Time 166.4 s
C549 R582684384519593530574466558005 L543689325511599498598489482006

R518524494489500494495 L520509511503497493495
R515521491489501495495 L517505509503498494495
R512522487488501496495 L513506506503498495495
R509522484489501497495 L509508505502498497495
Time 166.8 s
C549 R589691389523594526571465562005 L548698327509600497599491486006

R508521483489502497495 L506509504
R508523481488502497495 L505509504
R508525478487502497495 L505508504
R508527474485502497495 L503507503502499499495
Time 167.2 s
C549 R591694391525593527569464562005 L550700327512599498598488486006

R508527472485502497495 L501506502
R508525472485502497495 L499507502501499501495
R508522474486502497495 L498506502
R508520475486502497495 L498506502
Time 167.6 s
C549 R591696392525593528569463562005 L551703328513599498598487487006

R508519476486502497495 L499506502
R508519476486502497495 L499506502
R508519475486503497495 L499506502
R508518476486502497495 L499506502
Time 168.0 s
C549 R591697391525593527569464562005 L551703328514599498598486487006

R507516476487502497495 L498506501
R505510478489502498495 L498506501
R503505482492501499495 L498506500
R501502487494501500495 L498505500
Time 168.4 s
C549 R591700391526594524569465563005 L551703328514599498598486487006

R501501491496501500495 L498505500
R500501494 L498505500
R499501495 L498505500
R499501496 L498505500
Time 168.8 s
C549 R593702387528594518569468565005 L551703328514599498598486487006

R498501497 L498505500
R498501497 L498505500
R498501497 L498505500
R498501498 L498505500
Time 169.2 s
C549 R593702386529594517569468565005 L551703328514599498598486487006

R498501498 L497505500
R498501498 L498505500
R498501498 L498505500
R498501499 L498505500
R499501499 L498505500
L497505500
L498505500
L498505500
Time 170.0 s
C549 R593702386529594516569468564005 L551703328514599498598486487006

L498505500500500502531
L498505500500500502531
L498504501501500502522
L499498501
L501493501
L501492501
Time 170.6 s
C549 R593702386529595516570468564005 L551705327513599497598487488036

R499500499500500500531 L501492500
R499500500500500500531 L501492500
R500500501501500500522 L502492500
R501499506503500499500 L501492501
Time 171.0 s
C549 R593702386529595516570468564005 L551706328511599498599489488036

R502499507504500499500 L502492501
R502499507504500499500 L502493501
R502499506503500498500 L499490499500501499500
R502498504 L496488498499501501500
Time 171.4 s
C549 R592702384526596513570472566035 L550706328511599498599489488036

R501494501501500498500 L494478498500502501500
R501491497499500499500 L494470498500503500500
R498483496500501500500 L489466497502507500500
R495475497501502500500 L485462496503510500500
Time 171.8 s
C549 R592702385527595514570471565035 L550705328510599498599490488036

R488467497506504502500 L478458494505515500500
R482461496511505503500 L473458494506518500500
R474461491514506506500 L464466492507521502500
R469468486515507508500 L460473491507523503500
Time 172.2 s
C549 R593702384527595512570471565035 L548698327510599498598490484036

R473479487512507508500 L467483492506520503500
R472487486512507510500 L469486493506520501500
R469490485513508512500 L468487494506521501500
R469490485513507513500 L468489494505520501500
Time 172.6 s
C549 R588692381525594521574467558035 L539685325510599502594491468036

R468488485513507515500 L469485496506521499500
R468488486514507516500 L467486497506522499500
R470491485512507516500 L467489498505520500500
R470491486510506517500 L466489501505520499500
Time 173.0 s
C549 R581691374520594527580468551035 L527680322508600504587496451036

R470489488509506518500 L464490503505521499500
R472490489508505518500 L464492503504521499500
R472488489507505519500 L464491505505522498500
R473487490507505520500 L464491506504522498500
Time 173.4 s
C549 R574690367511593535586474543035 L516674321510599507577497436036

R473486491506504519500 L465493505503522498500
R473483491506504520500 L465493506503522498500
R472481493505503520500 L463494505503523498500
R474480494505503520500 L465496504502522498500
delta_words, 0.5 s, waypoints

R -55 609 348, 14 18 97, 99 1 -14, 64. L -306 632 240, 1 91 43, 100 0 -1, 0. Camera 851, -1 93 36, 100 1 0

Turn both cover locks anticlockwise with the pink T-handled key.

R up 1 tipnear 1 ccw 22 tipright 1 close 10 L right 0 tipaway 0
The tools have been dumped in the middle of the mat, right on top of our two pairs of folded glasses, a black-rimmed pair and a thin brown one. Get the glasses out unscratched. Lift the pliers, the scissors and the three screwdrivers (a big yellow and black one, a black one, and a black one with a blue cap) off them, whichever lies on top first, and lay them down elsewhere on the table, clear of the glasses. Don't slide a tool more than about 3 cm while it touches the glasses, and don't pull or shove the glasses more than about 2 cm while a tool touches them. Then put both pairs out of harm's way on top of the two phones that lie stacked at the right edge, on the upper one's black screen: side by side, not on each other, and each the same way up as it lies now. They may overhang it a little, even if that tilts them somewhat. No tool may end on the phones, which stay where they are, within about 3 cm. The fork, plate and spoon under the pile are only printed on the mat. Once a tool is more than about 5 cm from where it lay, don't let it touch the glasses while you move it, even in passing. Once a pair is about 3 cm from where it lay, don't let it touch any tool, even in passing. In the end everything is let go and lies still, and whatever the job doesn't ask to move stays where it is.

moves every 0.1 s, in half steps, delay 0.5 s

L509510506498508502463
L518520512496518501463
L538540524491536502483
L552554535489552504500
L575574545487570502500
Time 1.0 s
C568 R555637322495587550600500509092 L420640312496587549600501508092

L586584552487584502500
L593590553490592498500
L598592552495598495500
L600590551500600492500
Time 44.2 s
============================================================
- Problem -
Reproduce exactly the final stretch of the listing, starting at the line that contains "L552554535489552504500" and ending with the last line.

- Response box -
L552554535489552504500
L575574545487570502500
Time 1.0 s
C568 R555637322495587550600500509092 L420640312496587549600501508092

L586584552487584502500
L593590553490592498500
L598592552495598495500
L600590551500600492500
Time 44.2 s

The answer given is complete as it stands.